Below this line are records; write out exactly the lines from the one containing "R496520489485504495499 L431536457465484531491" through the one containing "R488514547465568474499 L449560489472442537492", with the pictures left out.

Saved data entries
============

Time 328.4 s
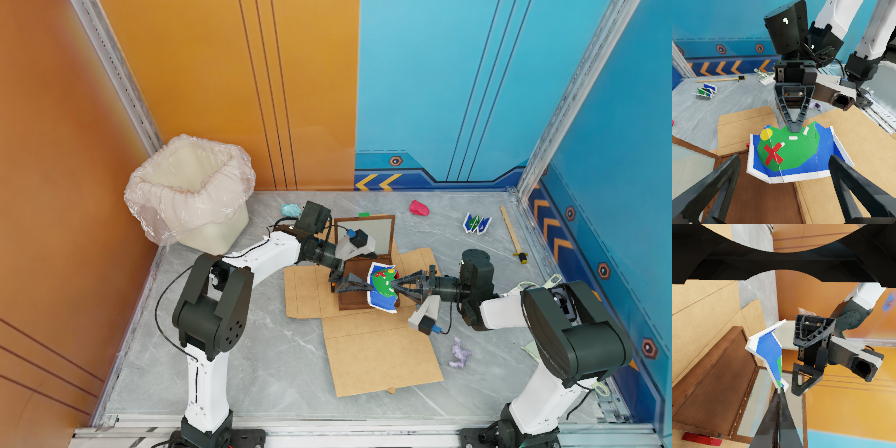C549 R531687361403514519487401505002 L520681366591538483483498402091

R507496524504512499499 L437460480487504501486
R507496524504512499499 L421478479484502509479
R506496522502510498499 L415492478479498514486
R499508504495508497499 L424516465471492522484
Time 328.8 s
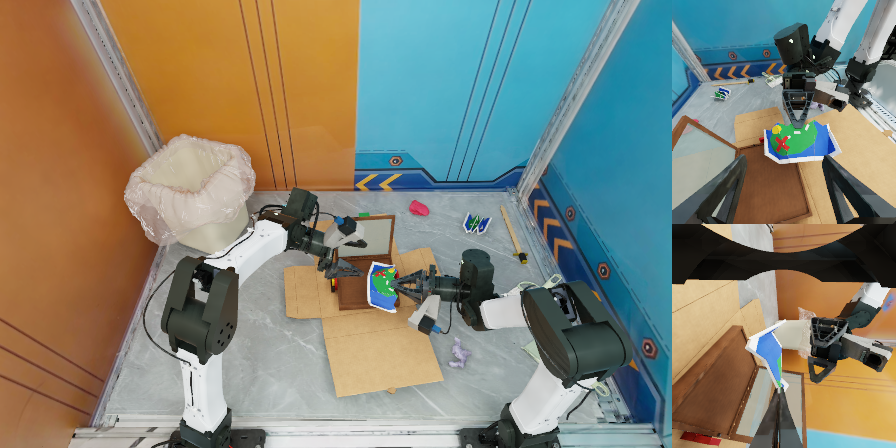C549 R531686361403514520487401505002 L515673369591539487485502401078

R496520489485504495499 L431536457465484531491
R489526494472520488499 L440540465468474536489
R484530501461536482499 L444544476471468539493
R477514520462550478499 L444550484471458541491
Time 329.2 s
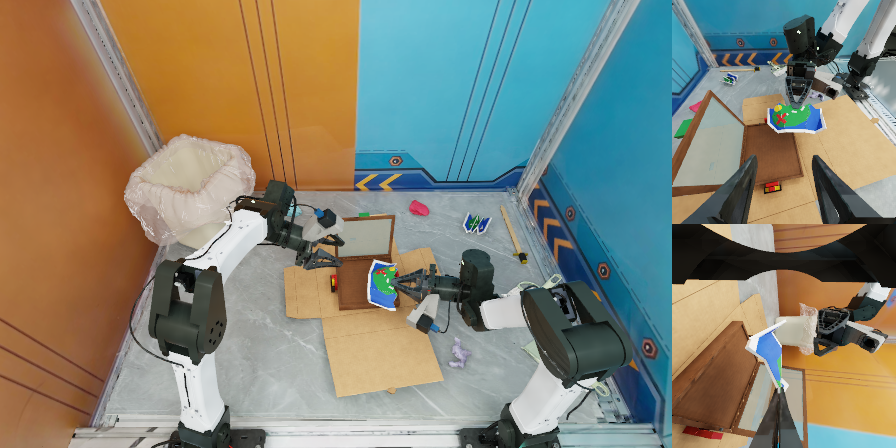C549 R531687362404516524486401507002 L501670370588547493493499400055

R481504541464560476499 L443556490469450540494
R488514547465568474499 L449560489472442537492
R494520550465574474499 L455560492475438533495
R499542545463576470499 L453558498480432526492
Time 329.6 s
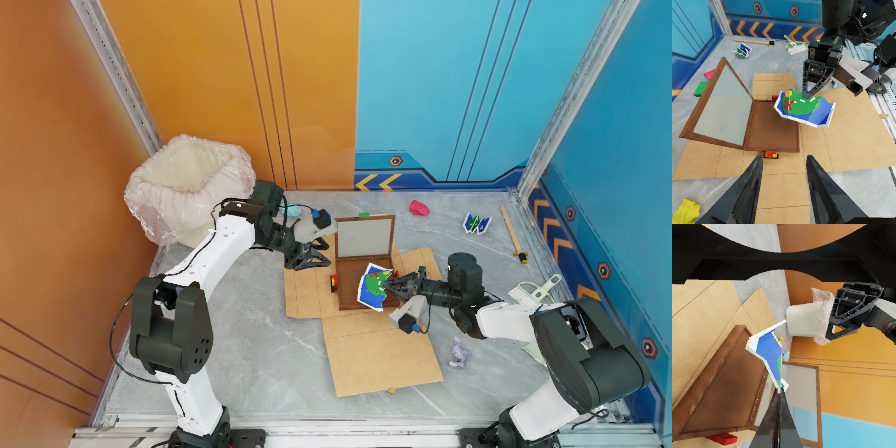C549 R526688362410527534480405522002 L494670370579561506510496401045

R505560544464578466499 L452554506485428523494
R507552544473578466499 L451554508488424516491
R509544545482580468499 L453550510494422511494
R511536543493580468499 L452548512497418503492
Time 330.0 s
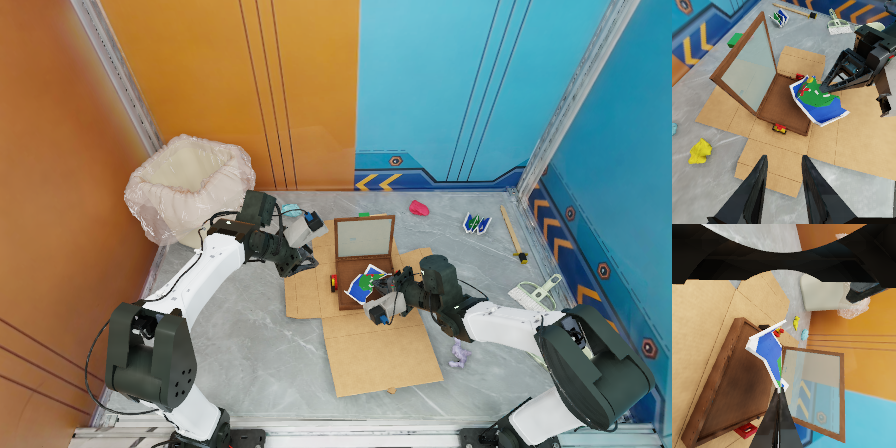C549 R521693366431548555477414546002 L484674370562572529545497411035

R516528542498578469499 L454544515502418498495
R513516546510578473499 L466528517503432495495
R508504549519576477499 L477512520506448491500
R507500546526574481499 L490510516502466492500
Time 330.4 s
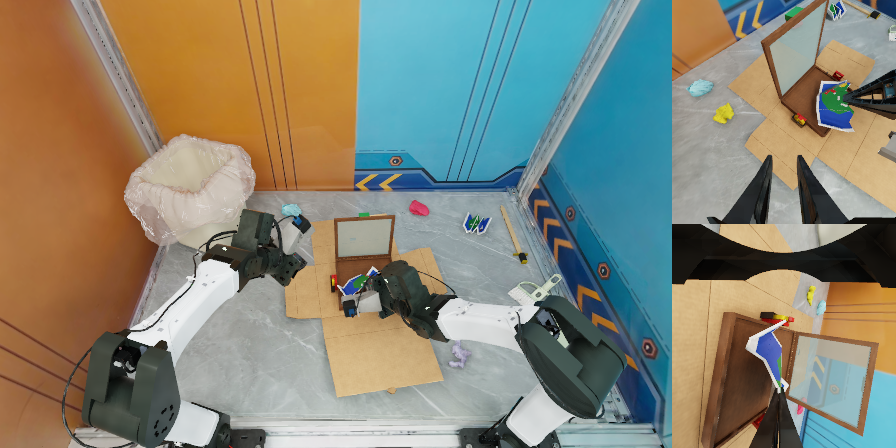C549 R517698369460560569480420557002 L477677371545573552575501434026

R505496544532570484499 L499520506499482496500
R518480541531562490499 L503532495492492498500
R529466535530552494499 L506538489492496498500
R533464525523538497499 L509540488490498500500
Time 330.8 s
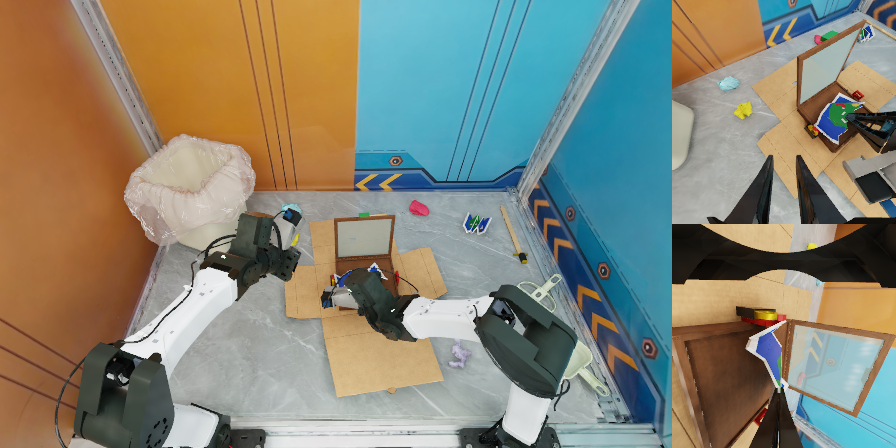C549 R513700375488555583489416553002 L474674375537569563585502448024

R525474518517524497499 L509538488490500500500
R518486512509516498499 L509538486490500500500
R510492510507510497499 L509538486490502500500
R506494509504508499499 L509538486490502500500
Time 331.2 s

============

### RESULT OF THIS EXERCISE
R496520489485504495499 L431536457465484531491
R489526494472520488499 L440540465468474536489
R484530501461536482499 L444544476471468539493
R477514520462550478499 L444550484471458541491
Time 329.2 s
C549 R531687362404516524486401507002 L501670370588547493493499400055

R481504541464560476499 L443556490469450540494
R488514547465568474499 L449560489472442537492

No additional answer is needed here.